Finance Act 2002
- Parliament of the United Kingdom
- Long title: An Act to grant certain duties, to alter other duties, and to amend the law relating to the National Debt and the Public Revenue, and to make further provision in connection with finance.
- Citation: 2002 c. 23
- Territorial extent: United Kingdom

Dates
- Royal assent: 24 July 2002
- Commencement: 24 July 2002

Other legislation
- Amends: Stamp Act 1891; Betting and Gaming Duties Act 1981; Inheritance Tax Act 1984; Value Added Tax Act 1994; Capital Allowances Act 2001;
- Amended by: Statute Law (Repeals) Act 2013;

Status: Amended

Text of statute as originally enacted

Revised text of statute as amended

Text of the Finance Act 2002 as in force today (including any amendments) within the United Kingdom, from legislation.gov.uk.

= Finance Act 2002 =

Act of the Parliament of the United Kingdom

The Finance Act 2002 (c. 23) is an act of the Parliament of the United Kingdom prescribing changes to excise duties, Value Added Tax, Income Tax, Corporation Tax and Capital Gains Tax. It enacts the 2002 Budget speech made by Chancellor of the Exchequer Gordon Brown to the Parliament of the United Kingdom.
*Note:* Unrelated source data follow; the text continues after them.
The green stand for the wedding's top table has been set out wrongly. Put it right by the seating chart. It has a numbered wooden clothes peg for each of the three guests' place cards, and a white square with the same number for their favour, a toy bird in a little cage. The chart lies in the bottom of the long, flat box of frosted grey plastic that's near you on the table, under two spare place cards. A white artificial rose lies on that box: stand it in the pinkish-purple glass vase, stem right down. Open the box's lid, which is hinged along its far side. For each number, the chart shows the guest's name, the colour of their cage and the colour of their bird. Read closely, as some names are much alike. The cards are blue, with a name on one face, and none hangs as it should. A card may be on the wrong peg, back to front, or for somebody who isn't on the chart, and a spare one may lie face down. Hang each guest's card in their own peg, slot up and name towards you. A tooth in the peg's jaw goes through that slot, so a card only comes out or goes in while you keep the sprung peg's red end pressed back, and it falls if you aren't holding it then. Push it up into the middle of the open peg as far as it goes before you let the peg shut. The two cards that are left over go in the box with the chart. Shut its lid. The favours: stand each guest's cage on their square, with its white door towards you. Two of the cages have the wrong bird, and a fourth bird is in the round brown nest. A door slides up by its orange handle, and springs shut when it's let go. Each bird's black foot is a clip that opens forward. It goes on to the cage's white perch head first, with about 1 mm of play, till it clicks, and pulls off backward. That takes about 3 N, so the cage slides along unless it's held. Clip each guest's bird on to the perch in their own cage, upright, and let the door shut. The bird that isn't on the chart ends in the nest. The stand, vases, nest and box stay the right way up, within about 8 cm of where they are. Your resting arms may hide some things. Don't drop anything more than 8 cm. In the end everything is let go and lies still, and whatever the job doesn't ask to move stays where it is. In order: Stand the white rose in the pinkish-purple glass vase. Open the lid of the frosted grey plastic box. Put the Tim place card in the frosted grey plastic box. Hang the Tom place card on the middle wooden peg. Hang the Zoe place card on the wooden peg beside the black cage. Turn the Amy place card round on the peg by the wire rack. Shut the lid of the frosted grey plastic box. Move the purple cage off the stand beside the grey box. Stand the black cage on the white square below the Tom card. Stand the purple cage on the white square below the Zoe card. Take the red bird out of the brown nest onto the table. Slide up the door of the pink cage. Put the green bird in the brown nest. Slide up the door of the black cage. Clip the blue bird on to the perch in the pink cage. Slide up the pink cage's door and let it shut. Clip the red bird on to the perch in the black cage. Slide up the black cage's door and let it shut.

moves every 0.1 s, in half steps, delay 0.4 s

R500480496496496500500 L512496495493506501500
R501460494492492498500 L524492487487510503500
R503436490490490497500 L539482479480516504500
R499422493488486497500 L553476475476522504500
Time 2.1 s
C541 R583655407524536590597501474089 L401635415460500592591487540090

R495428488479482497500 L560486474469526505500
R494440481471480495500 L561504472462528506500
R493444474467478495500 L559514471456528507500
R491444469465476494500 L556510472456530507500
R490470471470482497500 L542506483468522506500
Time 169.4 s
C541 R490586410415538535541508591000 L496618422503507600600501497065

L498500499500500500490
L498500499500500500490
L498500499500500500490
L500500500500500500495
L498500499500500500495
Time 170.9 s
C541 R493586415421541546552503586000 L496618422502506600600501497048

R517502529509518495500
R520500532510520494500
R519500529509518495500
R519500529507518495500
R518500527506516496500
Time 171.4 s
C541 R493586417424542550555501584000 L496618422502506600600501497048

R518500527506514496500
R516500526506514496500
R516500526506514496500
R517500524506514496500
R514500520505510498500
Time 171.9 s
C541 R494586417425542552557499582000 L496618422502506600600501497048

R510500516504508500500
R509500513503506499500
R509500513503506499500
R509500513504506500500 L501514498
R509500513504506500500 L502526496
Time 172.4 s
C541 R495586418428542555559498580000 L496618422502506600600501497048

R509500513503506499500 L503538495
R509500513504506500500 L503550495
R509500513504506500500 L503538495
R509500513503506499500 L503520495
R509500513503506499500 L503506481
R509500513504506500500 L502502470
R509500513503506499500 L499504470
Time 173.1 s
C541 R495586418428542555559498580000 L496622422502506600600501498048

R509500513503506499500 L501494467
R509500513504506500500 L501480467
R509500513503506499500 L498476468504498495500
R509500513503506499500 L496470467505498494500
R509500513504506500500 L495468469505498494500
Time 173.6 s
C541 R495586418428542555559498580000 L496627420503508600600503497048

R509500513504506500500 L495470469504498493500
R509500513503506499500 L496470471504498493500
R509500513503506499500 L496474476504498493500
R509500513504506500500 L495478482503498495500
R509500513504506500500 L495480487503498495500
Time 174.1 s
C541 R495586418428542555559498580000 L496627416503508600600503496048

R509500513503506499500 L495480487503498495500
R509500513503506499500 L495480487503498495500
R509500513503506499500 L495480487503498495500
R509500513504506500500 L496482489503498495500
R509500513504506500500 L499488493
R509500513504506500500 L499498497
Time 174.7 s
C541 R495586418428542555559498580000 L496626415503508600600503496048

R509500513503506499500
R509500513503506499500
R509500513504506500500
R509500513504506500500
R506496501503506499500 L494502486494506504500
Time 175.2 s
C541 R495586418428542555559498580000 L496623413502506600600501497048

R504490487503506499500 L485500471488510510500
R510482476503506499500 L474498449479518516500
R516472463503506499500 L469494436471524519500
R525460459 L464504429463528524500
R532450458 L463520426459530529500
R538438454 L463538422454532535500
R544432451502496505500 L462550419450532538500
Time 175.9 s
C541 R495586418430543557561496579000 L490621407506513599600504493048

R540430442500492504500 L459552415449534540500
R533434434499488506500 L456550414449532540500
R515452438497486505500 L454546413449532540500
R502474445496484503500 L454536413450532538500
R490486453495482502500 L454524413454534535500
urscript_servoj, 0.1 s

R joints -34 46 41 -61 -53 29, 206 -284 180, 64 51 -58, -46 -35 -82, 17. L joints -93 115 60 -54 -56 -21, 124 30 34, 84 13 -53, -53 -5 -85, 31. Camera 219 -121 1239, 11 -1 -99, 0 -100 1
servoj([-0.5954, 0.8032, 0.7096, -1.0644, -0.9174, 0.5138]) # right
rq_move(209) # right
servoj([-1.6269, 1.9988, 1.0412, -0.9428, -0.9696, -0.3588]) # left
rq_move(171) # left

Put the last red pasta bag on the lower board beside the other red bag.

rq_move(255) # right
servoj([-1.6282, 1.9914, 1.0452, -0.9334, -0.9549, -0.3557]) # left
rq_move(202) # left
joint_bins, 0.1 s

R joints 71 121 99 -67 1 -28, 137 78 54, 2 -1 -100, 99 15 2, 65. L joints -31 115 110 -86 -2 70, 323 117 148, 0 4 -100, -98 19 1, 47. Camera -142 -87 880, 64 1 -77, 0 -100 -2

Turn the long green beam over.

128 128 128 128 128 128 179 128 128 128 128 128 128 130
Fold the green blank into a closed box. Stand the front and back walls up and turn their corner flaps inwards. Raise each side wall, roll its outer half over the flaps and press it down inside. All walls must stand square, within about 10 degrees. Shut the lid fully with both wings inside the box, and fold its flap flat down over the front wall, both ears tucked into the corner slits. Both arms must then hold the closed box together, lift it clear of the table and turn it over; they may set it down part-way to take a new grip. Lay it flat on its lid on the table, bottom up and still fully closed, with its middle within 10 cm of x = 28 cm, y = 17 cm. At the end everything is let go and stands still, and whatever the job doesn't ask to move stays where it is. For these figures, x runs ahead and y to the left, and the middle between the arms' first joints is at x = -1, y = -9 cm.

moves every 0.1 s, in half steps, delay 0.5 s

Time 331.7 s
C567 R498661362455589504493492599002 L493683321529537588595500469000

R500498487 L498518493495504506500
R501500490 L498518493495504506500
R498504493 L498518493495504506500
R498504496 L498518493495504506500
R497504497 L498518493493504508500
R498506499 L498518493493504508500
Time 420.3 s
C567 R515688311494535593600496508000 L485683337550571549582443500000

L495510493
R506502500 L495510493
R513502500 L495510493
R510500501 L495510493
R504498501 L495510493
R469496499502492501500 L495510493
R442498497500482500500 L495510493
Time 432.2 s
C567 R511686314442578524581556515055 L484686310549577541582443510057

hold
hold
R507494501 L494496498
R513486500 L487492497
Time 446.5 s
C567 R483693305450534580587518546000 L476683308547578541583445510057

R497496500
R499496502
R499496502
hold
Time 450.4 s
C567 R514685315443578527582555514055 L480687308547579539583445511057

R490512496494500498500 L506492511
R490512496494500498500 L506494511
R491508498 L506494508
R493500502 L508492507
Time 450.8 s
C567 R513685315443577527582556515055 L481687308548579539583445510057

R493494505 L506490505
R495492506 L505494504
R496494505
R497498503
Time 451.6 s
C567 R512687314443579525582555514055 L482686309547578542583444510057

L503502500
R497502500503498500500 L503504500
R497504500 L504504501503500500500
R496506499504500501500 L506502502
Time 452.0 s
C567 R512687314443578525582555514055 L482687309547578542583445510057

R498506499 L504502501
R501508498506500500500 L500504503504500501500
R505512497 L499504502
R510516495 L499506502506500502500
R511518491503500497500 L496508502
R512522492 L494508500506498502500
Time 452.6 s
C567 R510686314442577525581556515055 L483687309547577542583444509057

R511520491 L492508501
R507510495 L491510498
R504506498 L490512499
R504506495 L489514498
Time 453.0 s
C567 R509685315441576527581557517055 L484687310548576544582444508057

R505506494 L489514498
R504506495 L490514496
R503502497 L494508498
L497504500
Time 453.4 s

In the UK, the Chancellor delivers an annual Budget speech outlining changes in spending, tax and duty. The respective year's Finance Act is the mechanism to enact the changes.

The rules governing the various taxation methods are contained within the various taxation acts. (For instance Capital Gains Tax Legislation is contained within Taxation of Chargeable Gains Act 1992. The Finance Act details amendments to be made to each one of these ats.)

== Provisions ==
The Climate Change Levy was revised.